Pair Corralation between Global Equity and Global Absolute

Assuming the 90 days horizon Global Equity Fund is expected to under-perform the Global Absolute. In addition to that, Global Equity is 2.51 times more volatile than Global Absolute Return. It trades about 0.0 of its total potential returns per unit of risk. Global Absolute Return is currently generating about 0.02 per unit of volatility. If you would invest  1,013  in Global Absolute Return on October 7, 2024 and sell it today you would earn a total of  18.00  from holding Global Absolute Return or generate 1.78% return on investment over 90 days.
Time Period3 Months [change]
DirectionMoves Together 
StrengthStrong
Accuracy100.0%
ValuesDaily Returns

Global Equity Fund  vs.  Global Absolute Return

 Performance 
       Timeline  
Global Equity 

Risk-Adjusted Performance

0 of 100

 
Weak
 
Strong
Very Weak
Over the last 90 days Global Equity Fund has generated negative risk-adjusted returns adding no value to fund investors. In spite of weak performance in the last few months, the Fund's technical and fundamental indicators remain fairly strong which may send shares a bit higher in February 2025. The current disturbance may also be a sign of long term up-swing for the fund investors.
Global Absolute Return 

Risk-Adjusted Performance

0 of 100

 
Weak
 
Strong
Very Weak
Over the last 90 days Global Absolute Return has generated negative risk-adjusted returns adding no value to fund investors. In spite of fairly strong forward indicators, Global Absolute is not utilizing all of its potentials. The current stock price disturbance, may contribute to short-term losses for the investors.

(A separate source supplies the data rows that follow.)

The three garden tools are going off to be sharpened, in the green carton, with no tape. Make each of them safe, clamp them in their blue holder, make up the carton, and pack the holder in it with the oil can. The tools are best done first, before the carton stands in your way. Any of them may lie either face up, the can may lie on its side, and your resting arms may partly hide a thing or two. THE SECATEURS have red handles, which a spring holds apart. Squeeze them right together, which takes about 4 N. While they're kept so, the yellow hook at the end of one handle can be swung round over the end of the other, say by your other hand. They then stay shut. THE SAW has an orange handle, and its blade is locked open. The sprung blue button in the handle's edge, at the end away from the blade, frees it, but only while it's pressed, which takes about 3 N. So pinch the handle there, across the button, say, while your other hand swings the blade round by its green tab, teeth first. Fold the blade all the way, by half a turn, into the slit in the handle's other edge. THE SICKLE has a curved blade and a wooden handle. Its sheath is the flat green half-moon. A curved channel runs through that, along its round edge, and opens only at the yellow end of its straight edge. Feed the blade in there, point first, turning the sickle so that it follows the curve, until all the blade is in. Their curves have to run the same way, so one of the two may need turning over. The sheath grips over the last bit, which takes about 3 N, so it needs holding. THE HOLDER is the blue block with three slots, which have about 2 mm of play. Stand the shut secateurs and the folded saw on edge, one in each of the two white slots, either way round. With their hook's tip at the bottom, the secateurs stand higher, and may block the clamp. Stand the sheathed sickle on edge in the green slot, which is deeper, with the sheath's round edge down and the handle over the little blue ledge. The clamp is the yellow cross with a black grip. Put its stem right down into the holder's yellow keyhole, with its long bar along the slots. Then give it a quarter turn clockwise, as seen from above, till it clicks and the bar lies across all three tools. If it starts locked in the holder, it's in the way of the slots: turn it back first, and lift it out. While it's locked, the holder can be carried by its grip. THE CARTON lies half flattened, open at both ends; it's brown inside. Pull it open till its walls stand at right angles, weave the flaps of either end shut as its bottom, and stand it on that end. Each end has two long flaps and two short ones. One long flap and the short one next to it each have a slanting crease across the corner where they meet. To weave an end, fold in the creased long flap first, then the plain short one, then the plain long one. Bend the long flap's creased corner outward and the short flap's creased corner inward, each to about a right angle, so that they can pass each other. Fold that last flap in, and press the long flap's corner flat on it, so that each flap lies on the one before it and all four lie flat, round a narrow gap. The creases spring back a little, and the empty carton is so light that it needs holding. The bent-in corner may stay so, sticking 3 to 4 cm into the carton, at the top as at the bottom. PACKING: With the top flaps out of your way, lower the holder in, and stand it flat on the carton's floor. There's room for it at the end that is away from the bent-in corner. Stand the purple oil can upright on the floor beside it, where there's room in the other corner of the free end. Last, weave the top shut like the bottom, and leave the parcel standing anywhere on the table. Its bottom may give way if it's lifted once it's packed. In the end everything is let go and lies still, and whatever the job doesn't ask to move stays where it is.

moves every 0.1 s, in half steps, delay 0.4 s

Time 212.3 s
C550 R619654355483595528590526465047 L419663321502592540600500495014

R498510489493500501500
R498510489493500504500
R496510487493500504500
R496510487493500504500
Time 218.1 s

Global Equity and Global Absolute Volatility Contrast

   Predicted Return Density   
       Returns  

Pair Trading with Global Equity and Global Absolute

The main advantage of trading using opposite Global Equity and Global Absolute positions is that it hedges away some unsystematic risk. Because of two separate transactions, even if Global Equity position performs unexpectedly, Global Absolute can make up some of the losses. Pair trading also minimizes risk from directional movements in the market. For example, if an entire industry or sector drops because of unexpected headlines, the short position in Global Absolute will offset losses from the drop in Global Absolute's long position.
The idea behind Global Equity Fund and Global Absolute Return pairs trading is to make the combined position market-neutral, meaning the overall market's direction will not affect its win or loss (or potential downside or upside). This can be achieved by designing a pairs trade with two highly correlated stocks or equities that operate in a similar space or sector, making it possible to obtain profits through simple and relatively low-risk investment.
Check out your portfolio center.
Note that this page's information should be used as a complementary analysis to find the right mix of equity instruments to add to your existing portfolios or create a brand new portfolio. You can also try the Odds Of Bankruptcy module to get analysis of equity chance of financial distress in the next 2 years.